05_train trains two models:
| Model | Target | AUC |
|---|---|---|
| XGBoost | target_21d (21-day price direction) |
~0.5316–0.5333 |
| Temporal Fusion Transformer (PyTorch) | target_1d (next-day direction) |
- |
Models are tracked with MLflow and saved to /Volumes/precursor/models/artifacts/.
06_evaluate loads the TFT checkpoint, runs inference on the test set (2024-01-01 onward), logs metrics to MLflow, and optionally resumes training.
07_predict_v3 generates daily predictions for all tickers using both models and writes to:
precursor.gold.predictions- per-model directional predictions with horizon (1d/21d)precursor.gold.agreement- combined signal (both UP / both DOWN / disagree)
Start the dashboard locally:
pip install -r requirements.txt
streamlit run Dashboard/app.pyThe dashboard connects to Databricks SQL and provides four pages:
- The Insider Trades - SEC Form 4 activity across the S&P 500
- Market Insights - Macro signals, sector predictability rankings, and backtested strategy performance
- Stock Explorer - Deep-dive into any S&P 500 stock (price history, features, model predictions)
- Today's Picks - Top-ranked stocks by model confidence, filterable by model and horizon
The model selector in the sidebar switches between XGBoost (21-day) and TFT (1-day) views.
plotly==5.19.0
databricks-sql-connector==3.0.1
pandas==2.0.3
numpy==1.26.4
Additional notebook-level dependencies (installed via %pip install within each notebook):
fredapi- FRED data extractionalpaca-py- Alpaca Markets APIxgboost,scikit-learn- baseline modelpytorch-forecasting,pytorch-lightning,torch- TFT modelmlflow- experiment trackingexchange-calendars,pandas-market-calendars- trading calendar
Note: All notebooks pin
numpy<2.0to maintain ABI compatibility with pandas compiled C extensions.

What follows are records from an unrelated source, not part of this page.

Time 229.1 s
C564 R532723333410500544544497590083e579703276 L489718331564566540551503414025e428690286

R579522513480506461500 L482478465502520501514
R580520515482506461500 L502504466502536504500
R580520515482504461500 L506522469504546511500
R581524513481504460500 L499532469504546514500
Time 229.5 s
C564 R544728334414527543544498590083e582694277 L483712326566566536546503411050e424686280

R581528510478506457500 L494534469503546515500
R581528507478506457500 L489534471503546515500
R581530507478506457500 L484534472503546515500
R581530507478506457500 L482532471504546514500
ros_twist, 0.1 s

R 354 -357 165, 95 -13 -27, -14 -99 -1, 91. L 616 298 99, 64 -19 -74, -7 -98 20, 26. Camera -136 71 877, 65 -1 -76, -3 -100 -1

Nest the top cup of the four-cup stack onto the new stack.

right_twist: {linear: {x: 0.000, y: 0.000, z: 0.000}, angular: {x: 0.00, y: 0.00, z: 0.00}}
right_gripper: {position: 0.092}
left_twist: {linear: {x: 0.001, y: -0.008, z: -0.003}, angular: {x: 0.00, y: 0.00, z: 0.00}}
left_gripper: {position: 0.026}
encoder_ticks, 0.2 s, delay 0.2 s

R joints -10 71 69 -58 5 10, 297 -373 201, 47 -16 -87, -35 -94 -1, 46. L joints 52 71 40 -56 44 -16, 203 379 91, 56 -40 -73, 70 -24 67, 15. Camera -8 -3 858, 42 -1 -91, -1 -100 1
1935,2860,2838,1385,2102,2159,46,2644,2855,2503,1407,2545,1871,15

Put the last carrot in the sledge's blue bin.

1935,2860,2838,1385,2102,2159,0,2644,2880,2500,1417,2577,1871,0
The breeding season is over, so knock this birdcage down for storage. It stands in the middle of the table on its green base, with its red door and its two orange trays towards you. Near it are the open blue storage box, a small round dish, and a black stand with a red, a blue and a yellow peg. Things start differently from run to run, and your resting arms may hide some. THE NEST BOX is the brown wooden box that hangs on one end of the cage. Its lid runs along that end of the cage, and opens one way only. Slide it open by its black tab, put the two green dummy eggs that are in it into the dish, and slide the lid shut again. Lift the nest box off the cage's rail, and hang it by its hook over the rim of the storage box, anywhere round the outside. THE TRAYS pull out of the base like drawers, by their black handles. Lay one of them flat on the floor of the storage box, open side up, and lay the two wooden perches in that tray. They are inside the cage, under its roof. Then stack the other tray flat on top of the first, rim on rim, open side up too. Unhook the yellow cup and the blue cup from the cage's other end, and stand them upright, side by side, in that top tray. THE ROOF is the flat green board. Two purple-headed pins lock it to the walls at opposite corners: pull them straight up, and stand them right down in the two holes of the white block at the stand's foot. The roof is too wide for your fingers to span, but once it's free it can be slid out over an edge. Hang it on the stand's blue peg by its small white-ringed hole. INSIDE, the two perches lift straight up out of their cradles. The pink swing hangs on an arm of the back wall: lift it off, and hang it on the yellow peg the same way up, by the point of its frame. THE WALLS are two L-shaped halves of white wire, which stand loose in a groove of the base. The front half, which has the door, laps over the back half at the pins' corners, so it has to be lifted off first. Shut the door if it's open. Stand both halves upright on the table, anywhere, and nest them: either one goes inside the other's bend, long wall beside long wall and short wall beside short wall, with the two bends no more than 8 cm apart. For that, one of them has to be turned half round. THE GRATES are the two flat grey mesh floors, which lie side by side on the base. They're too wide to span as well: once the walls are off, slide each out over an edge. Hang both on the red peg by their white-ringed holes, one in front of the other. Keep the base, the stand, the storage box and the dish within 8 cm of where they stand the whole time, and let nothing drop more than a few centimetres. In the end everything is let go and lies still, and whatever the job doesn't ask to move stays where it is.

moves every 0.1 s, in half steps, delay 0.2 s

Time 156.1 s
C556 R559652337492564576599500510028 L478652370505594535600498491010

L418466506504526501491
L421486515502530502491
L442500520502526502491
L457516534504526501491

Do not upgrade numpy without testing.
precursor/
├── bronze/
│ ├── universe # S&P 500 constituents + trading calendar
│ ├── alpaca_raw # Raw OHLCV data
│ ├── fred_raw # Raw macro indicators
│ ├── sec_raw # Raw Form 4 filings
│ ├── alpaca_clean # Cleaned price data
│ ├── fred_clean # Cleaned macro data
│ └── sec_clean # Cleaned insider trades
├── silver/
│ └── joined # Unified ticker/date table (~1.4M rows)
└── gold/
├── features # Engineered features + targets
├── predictions # Model predictions
├── backtest # Backtest results
├── findings # Analytical findings
└── agreement # Dual-model agreement signal
- Configure your Databricks workspace and Unity Catalog.
- Run extraction notebooks in order (see Extraction).
- Run transformation notebooks:
02_bronze→03_silver→04_gold. - Train models:
05_train. - Evaluate:
06_evaluate. - Generate predictions:
07_predict_v3. - Launch the dashboard:
streamlit run Dashboard/app.py.
After initial setup, steps 4–7 are designed to run on a daily schedule.